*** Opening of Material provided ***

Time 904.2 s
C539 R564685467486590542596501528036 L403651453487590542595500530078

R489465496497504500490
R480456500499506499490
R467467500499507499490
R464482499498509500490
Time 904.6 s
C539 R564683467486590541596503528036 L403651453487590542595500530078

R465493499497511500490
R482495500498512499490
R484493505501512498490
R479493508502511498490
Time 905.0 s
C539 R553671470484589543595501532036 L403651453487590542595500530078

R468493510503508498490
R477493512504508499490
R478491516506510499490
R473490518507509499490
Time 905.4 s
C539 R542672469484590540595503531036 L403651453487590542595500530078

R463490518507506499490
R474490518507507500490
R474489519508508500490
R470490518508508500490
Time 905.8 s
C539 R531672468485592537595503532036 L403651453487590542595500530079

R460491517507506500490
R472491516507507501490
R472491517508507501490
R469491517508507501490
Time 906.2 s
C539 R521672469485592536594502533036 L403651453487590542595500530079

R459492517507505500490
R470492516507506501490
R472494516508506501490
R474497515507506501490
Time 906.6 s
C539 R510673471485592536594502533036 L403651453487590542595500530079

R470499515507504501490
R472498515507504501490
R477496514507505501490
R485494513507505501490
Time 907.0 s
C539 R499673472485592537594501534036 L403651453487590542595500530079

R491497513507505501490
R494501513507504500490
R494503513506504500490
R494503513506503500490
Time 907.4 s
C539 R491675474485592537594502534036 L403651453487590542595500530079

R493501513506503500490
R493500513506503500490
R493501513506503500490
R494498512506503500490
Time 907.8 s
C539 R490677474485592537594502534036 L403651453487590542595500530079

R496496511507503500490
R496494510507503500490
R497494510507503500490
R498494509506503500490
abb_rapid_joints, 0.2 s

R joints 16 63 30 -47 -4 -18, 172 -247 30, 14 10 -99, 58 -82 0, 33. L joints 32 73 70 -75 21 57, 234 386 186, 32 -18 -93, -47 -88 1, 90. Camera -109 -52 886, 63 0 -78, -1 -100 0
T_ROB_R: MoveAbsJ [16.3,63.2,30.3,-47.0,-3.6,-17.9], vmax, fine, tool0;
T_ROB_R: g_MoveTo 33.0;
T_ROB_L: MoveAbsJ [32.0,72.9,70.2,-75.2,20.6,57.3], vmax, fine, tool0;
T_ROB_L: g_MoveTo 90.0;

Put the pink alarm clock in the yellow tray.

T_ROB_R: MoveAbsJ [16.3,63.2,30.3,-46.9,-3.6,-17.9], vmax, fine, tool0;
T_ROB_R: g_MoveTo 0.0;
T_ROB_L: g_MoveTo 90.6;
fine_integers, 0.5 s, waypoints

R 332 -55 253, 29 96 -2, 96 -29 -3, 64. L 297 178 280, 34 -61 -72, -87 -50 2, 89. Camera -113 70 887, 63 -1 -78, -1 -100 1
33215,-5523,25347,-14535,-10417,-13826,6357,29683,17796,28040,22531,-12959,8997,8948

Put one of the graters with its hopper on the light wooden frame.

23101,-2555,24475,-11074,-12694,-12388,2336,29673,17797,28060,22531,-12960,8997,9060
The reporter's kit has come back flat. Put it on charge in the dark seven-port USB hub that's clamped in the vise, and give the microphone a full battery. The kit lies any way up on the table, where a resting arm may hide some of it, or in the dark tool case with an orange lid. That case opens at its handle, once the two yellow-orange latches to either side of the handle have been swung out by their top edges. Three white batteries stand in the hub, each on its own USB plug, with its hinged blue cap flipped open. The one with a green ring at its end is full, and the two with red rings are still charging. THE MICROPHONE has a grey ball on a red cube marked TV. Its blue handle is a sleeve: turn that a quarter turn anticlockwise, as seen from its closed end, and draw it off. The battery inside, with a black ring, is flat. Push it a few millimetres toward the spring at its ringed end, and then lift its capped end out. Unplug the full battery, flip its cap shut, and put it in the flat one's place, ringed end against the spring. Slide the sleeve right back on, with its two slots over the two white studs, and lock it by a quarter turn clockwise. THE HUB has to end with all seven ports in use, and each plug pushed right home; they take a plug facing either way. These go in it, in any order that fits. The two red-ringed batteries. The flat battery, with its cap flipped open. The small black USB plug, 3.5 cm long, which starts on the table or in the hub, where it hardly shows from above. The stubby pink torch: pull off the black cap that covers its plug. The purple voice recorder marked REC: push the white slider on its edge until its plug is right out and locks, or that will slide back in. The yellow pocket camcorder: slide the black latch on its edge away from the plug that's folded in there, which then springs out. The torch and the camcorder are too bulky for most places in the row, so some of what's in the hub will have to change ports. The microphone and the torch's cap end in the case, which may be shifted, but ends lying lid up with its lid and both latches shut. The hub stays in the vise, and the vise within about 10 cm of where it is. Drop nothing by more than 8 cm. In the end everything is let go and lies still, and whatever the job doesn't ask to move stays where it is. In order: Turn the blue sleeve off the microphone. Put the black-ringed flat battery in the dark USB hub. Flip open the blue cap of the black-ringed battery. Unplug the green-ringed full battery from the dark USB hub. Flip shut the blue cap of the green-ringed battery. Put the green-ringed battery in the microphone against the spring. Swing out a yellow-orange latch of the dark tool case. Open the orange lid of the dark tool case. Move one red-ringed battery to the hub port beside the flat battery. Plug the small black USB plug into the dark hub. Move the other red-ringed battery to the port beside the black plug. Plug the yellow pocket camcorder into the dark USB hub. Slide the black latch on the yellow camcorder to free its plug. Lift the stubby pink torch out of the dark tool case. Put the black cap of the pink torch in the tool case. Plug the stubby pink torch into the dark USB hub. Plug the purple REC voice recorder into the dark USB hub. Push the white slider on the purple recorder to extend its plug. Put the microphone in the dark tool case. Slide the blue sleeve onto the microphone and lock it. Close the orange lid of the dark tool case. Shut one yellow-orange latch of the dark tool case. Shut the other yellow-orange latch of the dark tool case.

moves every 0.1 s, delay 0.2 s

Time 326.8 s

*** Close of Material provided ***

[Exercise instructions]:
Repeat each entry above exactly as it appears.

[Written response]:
Time 904.2 s
C539 R564685467486590542596501528036 L403651453487590542595500530078

R489465496497504500490
R480456500499506499490
R467467500499507499490
R464482499498509500490
Time 904.6 s
C539 R564683467486590541596503528036 L403651453487590542595500530078

R465493499497511500490
R482495500498512499490
R484493505501512498490
R479493508502511498490
Time 905.0 s
C539 R553671470484589543595501532036 L403651453487590542595500530078

R468493510503508498490
R477493512504508499490
R478491516506510499490
R473490518507509499490
Time 905.4 s
C539 R542672469484590540595503531036 L403651453487590542595500530078

R463490518507506499490
R474490518507507500490
R474489519508508500490
R470490518508508500490
Time 905.8 s
C539 R531672468485592537595503532036 L403651453487590542595500530079

R460491517507506500490
R472491516507507501490
R472491517508507501490
R469491517508507501490
Time 906.2 s
C539 R521672469485592536594502533036 L403651453487590542595500530079

R459492517507505500490
R470492516507506501490
R472494516508506501490
R474497515507506501490
Time 906.6 s
C539 R510673471485592536594502533036 L403651453487590542595500530079

R470499515507504501490
R472498515507504501490
R477496514507505501490
R485494513507505501490
Time 907.0 s
C539 R499673472485592537594501534036 L403651453487590542595500530079

R491497513507505501490
R494501513507504500490
R494503513506504500490
R494503513506503500490
Time 907.4 s
C539 R491675474485592537594502534036 L403651453487590542595500530079

R493501513506503500490
R493500513506503500490
R493501513506503500490
R494498512506503500490
Time 907.8 s
C539 R490677474485592537594502534036 L403651453487590542595500530079

R496496511507503500490
R496494510507503500490
R497494510507503500490
R498494509506503500490
abb_rapid_joints, 0.2 s

R joints 16 63 30 -47 -4 -18, 172 -247 30, 14 10 -99, 58 -82 0, 33. L joints 32 73 70 -75 21 57, 234 386 186, 32 -18 -93, -47 -88 1, 90. Camera -109 -52 886, 63 0 -78, -1 -100 0
T_ROB_R: MoveAbsJ [16.3,63.2,30.3,-47.0,-3.6,-17.9], vmax, fine, tool0;
T_ROB_R: g_MoveTo 33.0;
T_ROB_L: MoveAbsJ [32.0,72.9,70.2,-75.2,20.6,57.3], vmax, fine, tool0;
T_ROB_L: g_MoveTo 90.0;

Put the pink alarm clock in the yellow tray.

T_ROB_R: MoveAbsJ [16.3,63.2,30.3,-46.9,-3.6,-17.9], vmax, fine, tool0;
T_ROB_R: g_MoveTo 0.0;
T_ROB_L: g_MoveTo 90.6;
fine_integers, 0.5 s, waypoints

R 332 -55 253, 29 96 -2, 96 -29 -3, 64. L 297 178 280, 34 -61 -72, -87 -50 2, 89. Camera -113 70 887, 63 -1 -78, -1 -100 1
33215,-5523,25347,-14535,-10417,-13826,6357,29683,17796,28040,22531,-12959,8997,8948

Put one of the graters with its hopper on the light wooden frame.

23101,-2555,24475,-11074,-12694,-12388,2336,29673,17797,28060,22531,-12960,8997,9060
The reporter's kit has come back flat. Put it on charge in the dark seven-port USB hub that's clamped in the vise, and give the microphone a full battery. The kit lies any way up on the table, where a resting arm may hide some of it, or in the dark tool case with an orange lid. That case opens at its handle, once the two yellow-orange latches to either side of the handle have been swung out by their top edges. Three white batteries stand in the hub, each on its own USB plug, with its hinged blue cap flipped open. The one with a green ring at its end is full, and the two with red rings are still charging. THE MICROPHONE has a grey ball on a red cube marked TV. Its blue handle is a sleeve: turn that a quarter turn anticlockwise, as seen from its closed end, and draw it off. The battery inside, with a black ring, is flat. Push it a few millimetres toward the spring at its ringed end, and then lift its capped end out. Unplug the full battery, flip its cap shut, and put it in the flat one's place, ringed end against the spring. Slide the sleeve right back on, with its two slots over the two white studs, and lock it by a quarter turn clockwise. THE HUB has to end with all seven ports in use, and each plug pushed right home; they take a plug facing either way. These go in it, in any order that fits. The two red-ringed batteries. The flat battery, with its cap flipped open. The small black USB plug, 3.5 cm long, which starts on the table or in the hub, where it hardly shows from above. The stubby pink torch: pull off the black cap that covers its plug. The purple voice recorder marked REC: push the white slider on its edge until its plug is right out and locks, or that will slide back in. The yellow pocket camcorder: slide the black latch on its edge away from the plug that's folded in there, which then springs out. The torch and the camcorder are too bulky for most places in the row, so some of what's in the hub will have to change ports. The microphone and the torch's cap end in the case, which may be shifted, but ends lying lid up with its lid and both latches shut. The hub stays in the vise, and the vise within about 10 cm of where it is. Drop nothing by more than 8 cm. In the end everything is let go and lies still, and whatever the job doesn't ask to move stays where it is. In order: Turn the blue sleeve off the microphone. Put the black-ringed flat battery in the dark USB hub. Flip open the blue cap of the black-ringed battery. Unplug the green-ringed full battery from the dark USB hub. Flip shut the blue cap of the green-ringed battery. Put the green-ringed battery in the microphone against the spring. Swing out a yellow-orange latch of the dark tool case. Open the orange lid of the dark tool case. Move one red-ringed battery to the hub port beside the flat battery. Plug the small black USB plug into the dark hub. Move the other red-ringed battery to the port beside the black plug. Plug the yellow pocket camcorder into the dark USB hub. Slide the black latch on the yellow camcorder to free its plug. Lift the stubby pink torch out of the dark tool case. Put the black cap of the pink torch in the tool case. Plug the stubby pink torch into the dark USB hub. Plug the purple REC voice recorder into the dark USB hub. Push the white slider on the purple recorder to extend its plug. Put the microphone in the dark tool case. Slide the blue sleeve onto the microphone and lock it. Close the orange lid of the dark tool case. Shut one yellow-orange latch of the dark tool case. Shut the other yellow-orange latch of the dark tool case.

moves every 0.1 s, delay 0.2 s

Time 326.8 s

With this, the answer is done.